Départements concernés
Ain (01), Alpes-Maritimes (06), Ariège (09), Bas-Rhin (67), Bouches-du-Rhône (13), Cantal (15) ...

 

LE PHENOMENE METEOROLOGIQUE:

L’année 2006 présente une température moyenne supérieure de 1,1 °C à la normale, se situant ainsi au troisième rang des années les plus chaudes depuis 1950 en France métropolitaine, derrière 2003 (+1,3 °C), 1994 (+1,2 °C) et à égalité avec 2002 et 2000. L´épisode caniculaire touchant le pays s’étend sur une période de trois semaines en juillet. L´automne exceptionnellement doux a lui aussi largement contribué à cette situation, compensant un premier trimestre relativement frais.

Les précipitations, relativement conformes à la normale sur le tiers nord du pays, sont déficitaires sur le sud du pays et tout particulièrement sur la région Provence-Alpes-Côte d’azur. Le mois de septembre est marqué par un épisode pluvieux particulièrement intense dans le sud de la France.

L’hiver, plutôt froid, présente des précipitations généralement proches des normales. Le mois de mars fut extrêmement pluvieux, entrainant une amélioration des bilans hydrologiques jusqu´alors toujours déficitaires.

En avril, les températures moyennes montre un écart de +2°C à +3°C par rapport aux normales saisonnière, pour le sud du pays. Les précipitations redeviennent déficitaires sur la quasi-totalité du pays.

La sécheresse redevient d’actualité, même si le bilan de mai est plus mitigé (sécheresse surtout dans le sud). En juin, les températures moyennes ont été supérieures à la normale sur l´ensemble du pays, les écarts à la normale ayant atteint +2 °C à +4 °C sur une large moitié sud. Les précipitations sont nettement déficitaires, notamment de la Bretagne à la Gironde.

Le mois de juillet est marqué par des chaleurs caniculaires - les températures moyennes mensuelles sont nettement supérieures à la normale sur l´ensemble du territoire, avec des anomalies oscillant entre 4 °C et 5 °C sur de nombreuses régions. Juillet 2006 a été en France le second mois le plus chaud depuis 1950, derrière août 2003 et devant juillet 1983. La vague de chaleur a persisté 3 semaines, et se situe au deuxième rang des plus sévères. Avant 1950, on peut évoquer l´été 1947 qui totalise trois vagues de chaleur successives et distinctes dont une d´intensité exceptionnelle. Le bilan des précipitations est extrêmement contrasté, dépendant de la survenue de phénomènes orageux, parfois très violents.

Le mois d’août est radicalement différent, avec une fraicheur tenace et des températures moyennes inférieures de 2° à 3° par rapport aux normales. Les précipitations redeviennent excédentaires, sauf dans l’extrême sud-est.

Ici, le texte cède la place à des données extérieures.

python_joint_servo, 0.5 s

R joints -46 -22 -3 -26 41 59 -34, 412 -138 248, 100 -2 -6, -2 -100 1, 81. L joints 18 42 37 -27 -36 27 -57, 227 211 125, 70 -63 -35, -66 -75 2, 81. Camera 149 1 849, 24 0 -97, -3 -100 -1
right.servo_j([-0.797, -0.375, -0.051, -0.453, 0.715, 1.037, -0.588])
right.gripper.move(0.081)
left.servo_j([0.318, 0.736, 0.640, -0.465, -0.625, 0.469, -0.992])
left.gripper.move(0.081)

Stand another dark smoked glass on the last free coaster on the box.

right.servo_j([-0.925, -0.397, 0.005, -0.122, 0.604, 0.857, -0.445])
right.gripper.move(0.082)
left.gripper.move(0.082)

Le temps automnal du mois d’août a été suivi par un mois de septembre chaud et ensoleillé poursuivi en octobre. Ces deux mois sont au deuxième rang des plus chauds depuis 1950 après 2001. Les précipitations restent déficitaires au nord-ouest et dans le sud-est, mais sont souvent excédentaires ailleurs.

 

LES CONSEQUENCES:

Météo-France a réalisé une étude comparative entre la sécheresse de 2006 et celle de 1976, qui fait référence. La sécheresse de 2006 présente un scénario similaire à celle de 1976 :

- Le faible niveau des précipitations automnales et hivernales n´a pas permis la reconstitution des réserves dans les nappes souterraines, réserves déjà entamées par une année 2004-2005 très sèche.

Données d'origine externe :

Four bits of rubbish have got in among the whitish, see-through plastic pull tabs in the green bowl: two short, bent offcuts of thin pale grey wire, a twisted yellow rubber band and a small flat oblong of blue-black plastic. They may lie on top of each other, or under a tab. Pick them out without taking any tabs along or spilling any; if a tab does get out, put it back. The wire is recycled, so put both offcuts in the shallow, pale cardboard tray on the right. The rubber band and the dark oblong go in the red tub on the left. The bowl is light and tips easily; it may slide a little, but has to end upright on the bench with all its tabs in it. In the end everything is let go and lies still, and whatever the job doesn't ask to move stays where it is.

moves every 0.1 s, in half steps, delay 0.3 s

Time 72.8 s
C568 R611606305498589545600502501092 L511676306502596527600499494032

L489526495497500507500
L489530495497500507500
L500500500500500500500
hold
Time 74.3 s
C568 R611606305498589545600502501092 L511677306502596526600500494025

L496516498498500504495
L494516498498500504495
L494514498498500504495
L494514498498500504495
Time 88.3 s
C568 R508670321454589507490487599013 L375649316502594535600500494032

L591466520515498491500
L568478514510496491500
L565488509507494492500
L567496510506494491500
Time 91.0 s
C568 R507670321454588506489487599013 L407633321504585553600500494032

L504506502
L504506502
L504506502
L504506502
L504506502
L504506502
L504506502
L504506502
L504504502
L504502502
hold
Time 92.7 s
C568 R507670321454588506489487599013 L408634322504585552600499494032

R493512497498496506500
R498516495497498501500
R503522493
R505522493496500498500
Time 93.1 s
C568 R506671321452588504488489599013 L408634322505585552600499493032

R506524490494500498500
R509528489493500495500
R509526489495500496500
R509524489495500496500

- Les ressources en eau des sols superficiels ont été appauvries par un printemps et un début d´été secs.

- Les fortes chaleurs de juin et surtout de juillet 2006 (canicule) contribuent, comme en 1976, à l´assèchement des sols superficiels.

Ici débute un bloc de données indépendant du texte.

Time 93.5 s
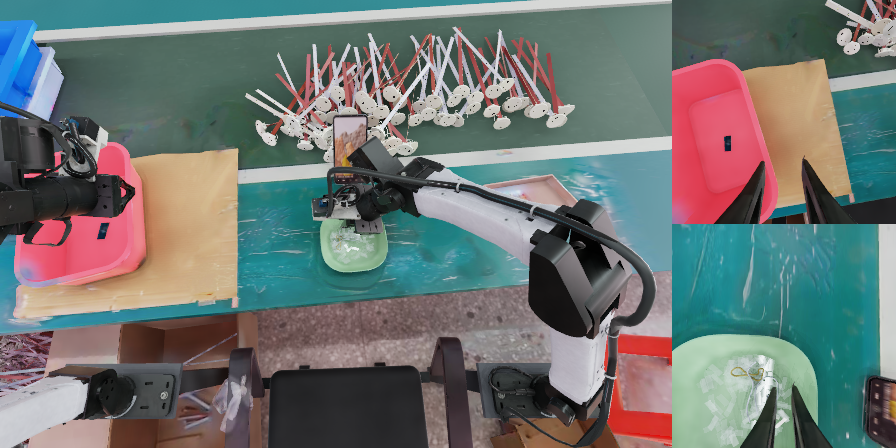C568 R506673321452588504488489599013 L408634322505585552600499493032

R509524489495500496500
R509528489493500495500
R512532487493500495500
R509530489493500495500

Cependant, les déficits de précipitations observés sont globalement plus marqués en 1976 qu´en 2006.

Le bon enneigement de l’hiver 2005 – 2006 a été un facteur crucial qui a permis de minimiser les effets des fortes chaleurs sur la moitié est de la France. Les massifs des Vosges, du Jura et du Massif Central ont connu un enneigement exceptionnel par sa durée et les épaisseurs records atteintes en mars.

Sur tous les massifs, les perturbations ont presque toujours apporté de la neige à basse altitude et la persistance d´un temps froid de mi-novembre à début mars a généralement permis le maintien de la neige au sol.

Les mois de septembre et octobre chauds et ensoleillés se sont poursuivis par des mois de novembre et décembre marqués également par une douceur des températures généralisée accompagnée par de faibles précipitations excepté sur les Cévennes et le Vivarais (en novembre) et sur la région PACA (en décembre).

En fin d’année 2006, la situation reste préoccupante en raison de la faiblesse des précipitations neigeuses depuis le 1 er septembre (date de la reprise de l’année hydrologique, période favorable à la recharge générale des ressources en eau) sur l’ensemble des Alpes du Nord (en particulier les Savoies), le Jura et les sommets pyrénéens. Les deux derniers mois de 2006présentent de faibles précipitations en Bourgogne notamment sur le plateau de Langres et sur le bassin versant de la Saône, sur le Rhône moyen (Isère, Drôme) ainsi que sur le Roussillon et la bordure méditerranéenne du Roussillon aux Bouches du Rhône. Cette situation fait le lit d’une année 2007 potentiellement tendue sur le plan hydrique.

Montauban (82)

Montreuil (93)

La Fare-les-Oliviers (13)

Martigues (13)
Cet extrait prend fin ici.